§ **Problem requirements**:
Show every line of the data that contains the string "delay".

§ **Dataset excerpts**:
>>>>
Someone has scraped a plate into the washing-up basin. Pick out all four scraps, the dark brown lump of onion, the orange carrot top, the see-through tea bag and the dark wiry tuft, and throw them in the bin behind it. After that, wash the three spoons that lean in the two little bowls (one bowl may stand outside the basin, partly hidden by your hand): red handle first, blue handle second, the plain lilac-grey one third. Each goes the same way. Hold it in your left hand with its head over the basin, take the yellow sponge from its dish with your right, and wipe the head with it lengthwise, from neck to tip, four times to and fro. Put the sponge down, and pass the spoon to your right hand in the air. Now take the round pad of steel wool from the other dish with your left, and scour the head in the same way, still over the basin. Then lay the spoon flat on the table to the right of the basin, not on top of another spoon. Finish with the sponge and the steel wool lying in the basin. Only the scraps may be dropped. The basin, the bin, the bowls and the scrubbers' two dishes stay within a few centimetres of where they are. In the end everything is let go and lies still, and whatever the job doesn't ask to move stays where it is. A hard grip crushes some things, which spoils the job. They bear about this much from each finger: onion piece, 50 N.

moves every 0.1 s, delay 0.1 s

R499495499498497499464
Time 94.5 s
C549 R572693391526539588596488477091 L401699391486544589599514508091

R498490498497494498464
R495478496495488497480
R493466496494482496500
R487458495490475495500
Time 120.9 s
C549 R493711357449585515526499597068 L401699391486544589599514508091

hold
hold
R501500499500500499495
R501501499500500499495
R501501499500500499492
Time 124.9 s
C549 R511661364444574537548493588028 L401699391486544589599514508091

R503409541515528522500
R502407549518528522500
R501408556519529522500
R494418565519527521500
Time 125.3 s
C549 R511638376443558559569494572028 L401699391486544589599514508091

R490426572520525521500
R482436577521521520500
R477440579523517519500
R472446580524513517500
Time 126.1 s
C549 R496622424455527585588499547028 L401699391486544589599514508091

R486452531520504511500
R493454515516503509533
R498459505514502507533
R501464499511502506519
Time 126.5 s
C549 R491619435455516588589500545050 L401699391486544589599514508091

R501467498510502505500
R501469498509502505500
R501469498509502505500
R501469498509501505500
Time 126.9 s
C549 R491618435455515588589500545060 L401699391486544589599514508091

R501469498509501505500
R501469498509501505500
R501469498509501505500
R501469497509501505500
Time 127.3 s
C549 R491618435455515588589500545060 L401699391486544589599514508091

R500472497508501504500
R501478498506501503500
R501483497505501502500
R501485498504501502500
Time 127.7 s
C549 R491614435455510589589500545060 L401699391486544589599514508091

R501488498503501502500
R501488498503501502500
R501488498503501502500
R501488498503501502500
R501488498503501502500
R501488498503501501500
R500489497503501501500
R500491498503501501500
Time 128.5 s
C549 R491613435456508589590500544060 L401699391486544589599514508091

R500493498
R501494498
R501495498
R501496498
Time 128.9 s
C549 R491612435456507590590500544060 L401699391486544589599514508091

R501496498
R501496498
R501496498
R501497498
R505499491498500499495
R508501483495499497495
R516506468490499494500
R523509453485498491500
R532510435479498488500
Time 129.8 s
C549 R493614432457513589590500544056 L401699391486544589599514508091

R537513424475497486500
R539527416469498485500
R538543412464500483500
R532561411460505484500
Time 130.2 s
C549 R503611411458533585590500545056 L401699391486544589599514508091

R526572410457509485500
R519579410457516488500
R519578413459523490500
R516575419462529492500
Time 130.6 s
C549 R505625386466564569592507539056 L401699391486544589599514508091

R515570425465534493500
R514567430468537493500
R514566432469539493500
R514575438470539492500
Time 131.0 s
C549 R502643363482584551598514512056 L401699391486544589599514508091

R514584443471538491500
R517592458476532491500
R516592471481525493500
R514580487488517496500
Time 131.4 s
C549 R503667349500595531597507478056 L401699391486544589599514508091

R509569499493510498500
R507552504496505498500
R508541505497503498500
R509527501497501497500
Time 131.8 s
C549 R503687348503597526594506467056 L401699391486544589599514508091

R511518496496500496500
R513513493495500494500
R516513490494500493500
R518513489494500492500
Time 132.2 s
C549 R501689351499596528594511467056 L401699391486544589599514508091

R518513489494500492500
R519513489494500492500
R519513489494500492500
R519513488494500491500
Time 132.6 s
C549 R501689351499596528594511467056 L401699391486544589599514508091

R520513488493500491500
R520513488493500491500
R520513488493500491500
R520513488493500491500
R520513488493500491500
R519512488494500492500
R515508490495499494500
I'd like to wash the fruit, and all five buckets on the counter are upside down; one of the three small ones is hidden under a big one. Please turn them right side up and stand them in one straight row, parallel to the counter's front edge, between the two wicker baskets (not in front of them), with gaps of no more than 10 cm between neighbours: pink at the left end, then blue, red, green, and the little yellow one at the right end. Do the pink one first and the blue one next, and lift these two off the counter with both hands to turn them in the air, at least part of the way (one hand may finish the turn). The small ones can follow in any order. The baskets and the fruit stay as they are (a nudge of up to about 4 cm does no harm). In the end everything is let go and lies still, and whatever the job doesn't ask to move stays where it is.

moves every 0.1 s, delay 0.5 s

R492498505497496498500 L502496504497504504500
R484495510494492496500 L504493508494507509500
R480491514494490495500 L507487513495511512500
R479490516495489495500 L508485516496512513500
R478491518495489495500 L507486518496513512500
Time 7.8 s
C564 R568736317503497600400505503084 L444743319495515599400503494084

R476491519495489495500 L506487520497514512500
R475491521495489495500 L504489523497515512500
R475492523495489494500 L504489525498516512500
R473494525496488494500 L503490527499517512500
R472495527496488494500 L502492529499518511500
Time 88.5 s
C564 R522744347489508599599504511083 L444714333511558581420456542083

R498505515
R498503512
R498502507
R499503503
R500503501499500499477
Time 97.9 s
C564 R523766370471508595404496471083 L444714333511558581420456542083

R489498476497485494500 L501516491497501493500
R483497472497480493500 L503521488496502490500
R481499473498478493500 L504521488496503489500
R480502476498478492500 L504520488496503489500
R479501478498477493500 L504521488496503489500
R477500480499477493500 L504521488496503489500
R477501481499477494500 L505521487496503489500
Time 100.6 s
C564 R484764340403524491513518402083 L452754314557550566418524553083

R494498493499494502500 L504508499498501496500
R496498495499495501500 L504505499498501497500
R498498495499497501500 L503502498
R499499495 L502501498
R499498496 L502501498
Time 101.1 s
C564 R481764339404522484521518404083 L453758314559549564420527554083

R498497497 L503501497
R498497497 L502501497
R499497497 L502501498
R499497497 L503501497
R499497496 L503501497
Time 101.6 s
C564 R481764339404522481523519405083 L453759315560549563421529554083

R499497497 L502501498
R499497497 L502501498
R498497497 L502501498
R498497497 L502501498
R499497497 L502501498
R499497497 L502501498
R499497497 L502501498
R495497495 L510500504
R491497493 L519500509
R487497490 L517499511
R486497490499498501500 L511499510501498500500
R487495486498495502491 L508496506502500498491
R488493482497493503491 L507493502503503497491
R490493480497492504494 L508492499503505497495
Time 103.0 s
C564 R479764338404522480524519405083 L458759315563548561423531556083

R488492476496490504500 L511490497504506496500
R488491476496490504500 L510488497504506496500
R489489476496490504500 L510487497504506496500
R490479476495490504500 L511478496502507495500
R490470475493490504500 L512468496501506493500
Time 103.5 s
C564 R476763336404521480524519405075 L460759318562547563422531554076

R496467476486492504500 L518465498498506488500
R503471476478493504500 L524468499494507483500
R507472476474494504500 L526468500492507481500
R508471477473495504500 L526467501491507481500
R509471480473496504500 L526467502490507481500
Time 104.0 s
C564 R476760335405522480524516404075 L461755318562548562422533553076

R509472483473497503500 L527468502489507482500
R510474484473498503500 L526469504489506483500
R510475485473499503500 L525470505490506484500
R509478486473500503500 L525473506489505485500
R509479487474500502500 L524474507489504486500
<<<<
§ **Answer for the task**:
moves every 0.1 s, delay 0.1 s
moves every 0.1 s, delay 0.5 s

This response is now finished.